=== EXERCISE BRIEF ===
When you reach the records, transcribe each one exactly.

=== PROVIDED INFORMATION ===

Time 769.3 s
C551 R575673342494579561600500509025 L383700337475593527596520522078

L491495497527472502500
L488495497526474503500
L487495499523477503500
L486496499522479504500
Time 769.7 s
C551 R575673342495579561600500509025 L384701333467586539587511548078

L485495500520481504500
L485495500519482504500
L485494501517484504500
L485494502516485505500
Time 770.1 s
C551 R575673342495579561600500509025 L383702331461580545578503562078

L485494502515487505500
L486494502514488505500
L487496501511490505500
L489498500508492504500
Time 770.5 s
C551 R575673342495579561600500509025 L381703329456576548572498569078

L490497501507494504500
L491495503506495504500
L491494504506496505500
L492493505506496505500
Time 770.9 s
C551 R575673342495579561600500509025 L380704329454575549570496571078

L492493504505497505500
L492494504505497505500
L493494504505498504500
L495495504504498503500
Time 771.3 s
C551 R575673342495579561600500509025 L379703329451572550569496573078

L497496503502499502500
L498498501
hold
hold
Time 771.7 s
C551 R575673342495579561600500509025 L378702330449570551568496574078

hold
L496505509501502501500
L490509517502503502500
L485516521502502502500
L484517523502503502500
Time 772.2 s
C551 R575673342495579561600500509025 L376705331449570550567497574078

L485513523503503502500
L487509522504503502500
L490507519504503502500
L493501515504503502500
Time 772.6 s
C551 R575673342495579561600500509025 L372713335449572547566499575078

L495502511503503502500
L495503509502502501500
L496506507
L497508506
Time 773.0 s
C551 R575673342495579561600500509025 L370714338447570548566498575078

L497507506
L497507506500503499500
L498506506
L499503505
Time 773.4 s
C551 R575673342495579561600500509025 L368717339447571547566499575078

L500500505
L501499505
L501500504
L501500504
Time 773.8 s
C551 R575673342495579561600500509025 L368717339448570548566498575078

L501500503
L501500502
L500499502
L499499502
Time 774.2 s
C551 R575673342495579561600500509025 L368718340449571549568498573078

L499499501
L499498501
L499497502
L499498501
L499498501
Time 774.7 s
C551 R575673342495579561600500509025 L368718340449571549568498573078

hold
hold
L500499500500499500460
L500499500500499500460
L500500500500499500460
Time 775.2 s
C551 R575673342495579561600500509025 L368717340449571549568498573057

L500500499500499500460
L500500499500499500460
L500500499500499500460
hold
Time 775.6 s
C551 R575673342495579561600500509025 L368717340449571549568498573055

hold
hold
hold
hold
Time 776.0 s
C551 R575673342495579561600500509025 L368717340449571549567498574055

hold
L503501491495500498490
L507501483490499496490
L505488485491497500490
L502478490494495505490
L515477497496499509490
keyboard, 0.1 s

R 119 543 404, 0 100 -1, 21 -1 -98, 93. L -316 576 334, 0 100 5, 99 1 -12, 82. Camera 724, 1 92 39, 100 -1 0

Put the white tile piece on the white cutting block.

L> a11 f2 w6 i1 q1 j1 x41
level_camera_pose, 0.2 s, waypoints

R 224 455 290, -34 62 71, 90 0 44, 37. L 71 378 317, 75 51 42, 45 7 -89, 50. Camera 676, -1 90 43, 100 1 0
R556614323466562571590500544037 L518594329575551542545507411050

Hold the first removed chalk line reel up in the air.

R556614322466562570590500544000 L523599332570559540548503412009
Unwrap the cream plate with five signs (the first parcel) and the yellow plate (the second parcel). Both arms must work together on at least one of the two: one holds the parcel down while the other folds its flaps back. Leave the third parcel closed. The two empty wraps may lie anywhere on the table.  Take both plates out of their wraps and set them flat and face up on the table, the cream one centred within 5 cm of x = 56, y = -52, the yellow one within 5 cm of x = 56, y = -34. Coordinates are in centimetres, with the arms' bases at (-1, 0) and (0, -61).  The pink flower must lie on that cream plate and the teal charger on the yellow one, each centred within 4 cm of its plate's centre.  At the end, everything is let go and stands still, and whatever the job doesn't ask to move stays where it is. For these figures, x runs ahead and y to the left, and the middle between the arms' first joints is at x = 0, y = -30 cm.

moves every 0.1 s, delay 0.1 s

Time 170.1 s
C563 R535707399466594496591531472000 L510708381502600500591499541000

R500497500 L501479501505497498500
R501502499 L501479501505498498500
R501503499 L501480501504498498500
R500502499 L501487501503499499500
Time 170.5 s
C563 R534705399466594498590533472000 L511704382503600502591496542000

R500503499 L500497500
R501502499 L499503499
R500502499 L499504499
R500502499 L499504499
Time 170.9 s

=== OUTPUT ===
Time 769.3 s
C551 R575673342494579561600500509025 L383700337475593527596520522078

L491495497527472502500
L488495497526474503500
L487495499523477503500
L486496499522479504500
Time 769.7 s
C551 R575673342495579561600500509025 L384701333467586539587511548078

L485495500520481504500
L485495500519482504500
L485494501517484504500
L485494502516485505500
Time 770.1 s
C551 R575673342495579561600500509025 L383702331461580545578503562078

L485494502515487505500
L486494502514488505500
L487496501511490505500
L489498500508492504500
Time 770.5 s
C551 R575673342495579561600500509025 L381703329456576548572498569078

L490497501507494504500
L491495503506495504500
L491494504506496505500
L492493505506496505500
Time 770.9 s
C551 R575673342495579561600500509025 L380704329454575549570496571078

L492493504505497505500
L492494504505497505500
L493494504505498504500
L495495504504498503500
Time 771.3 s
C551 R575673342495579561600500509025 L379703329451572550569496573078

L497496503502499502500
L498498501
hold
hold
Time 771.7 s
C551 R575673342495579561600500509025 L378702330449570551568496574078

hold
L496505509501502501500
L490509517502503502500
L485516521502502502500
L484517523502503502500
Time 772.2 s
C551 R575673342495579561600500509025 L376705331449570550567497574078

L485513523503503502500
L487509522504503502500
L490507519504503502500
L493501515504503502500
Time 772.6 s
C551 R575673342495579561600500509025 L372713335449572547566499575078

L495502511503503502500
L495503509502502501500
L496506507
L497508506
Time 773.0 s
C551 R575673342495579561600500509025 L370714338447570548566498575078

L497507506
L497507506500503499500
L498506506
L499503505
Time 773.4 s
C551 R575673342495579561600500509025 L368717339447571547566499575078

L500500505
L501499505
L501500504
L501500504
Time 773.8 s
C551 R575673342495579561600500509025 L368717339448570548566498575078

L501500503
L501500502
L500499502
L499499502
Time 774.2 s
C551 R575673342495579561600500509025 L368718340449571549568498573078

L499499501
L499498501
L499497502
L499498501
L499498501
Time 774.7 s
C551 R575673342495579561600500509025 L368718340449571549568498573078

hold
hold
L500499500500499500460
L500499500500499500460
L500500500500499500460
Time 775.2 s
C551 R575673342495579561600500509025 L368717340449571549568498573057

L500500499500499500460
L500500499500499500460
L500500499500499500460
hold
Time 775.6 s
C551 R575673342495579561600500509025 L368717340449571549568498573055

hold
hold
hold
hold
Time 776.0 s
C551 R575673342495579561600500509025 L368717340449571549567498574055

hold
L503501491495500498490
L507501483490499496490
L505488485491497500490
L502478490494495505490
L515477497496499509490
keyboard, 0.1 s

R 119 543 404, 0 100 -1, 21 -1 -98, 93. L -316 576 334, 0 100 5, 99 1 -12, 82. Camera 724, 1 92 39, 100 -1 0

Put the white tile piece on the white cutting block.

L> a11 f2 w6 i1 q1 j1 x41
level_camera_pose, 0.2 s, waypoints

R 224 455 290, -34 62 71, 90 0 44, 37. L 71 378 317, 75 51 42, 45 7 -89, 50. Camera 676, -1 90 43, 100 1 0
R556614323466562571590500544037 L518594329575551542545507411050

Hold the first removed chalk line reel up in the air.

R556614322466562570590500544000 L523599332570559540548503412009
Unwrap the cream plate with five signs (the first parcel) and the yellow plate (the second parcel). Both arms must work together on at least one of the two: one holds the parcel down while the other folds its flaps back. Leave the third parcel closed. The two empty wraps may lie anywhere on the table.  Take both plates out of their wraps and set them flat and face up on the table, the cream one centred within 5 cm of x = 56, y = -52, the yellow one within 5 cm of x = 56, y = -34. Coordinates are in centimetres, with the arms' bases at (-1, 0) and (0, -61).  The pink flower must lie on that cream plate and the teal charger on the yellow one, each centred within 4 cm of its plate's centre.  At the end, everything is let go and stands still, and whatever the job doesn't ask to move stays where it is. For these figures, x runs ahead and y to the left, and the middle between the arms' first joints is at x = 0, y = -30 cm.

moves every 0.1 s, delay 0.1 s

Time 170.1 s
C563 R535707399466594496591531472000 L510708381502600500591499541000

R500497500 L501479501505497498500
R501502499 L501479501505498498500
R501503499 L501480501504498498500
R500502499 L501487501503499499500
Time 170.5 s
C563 R534705399466594498590533472000 L511704382503600502591496542000

R500503499 L500497500
R501502499 L499503499
R500502499 L499504499
R500502499 L499504499
Time 170.9 s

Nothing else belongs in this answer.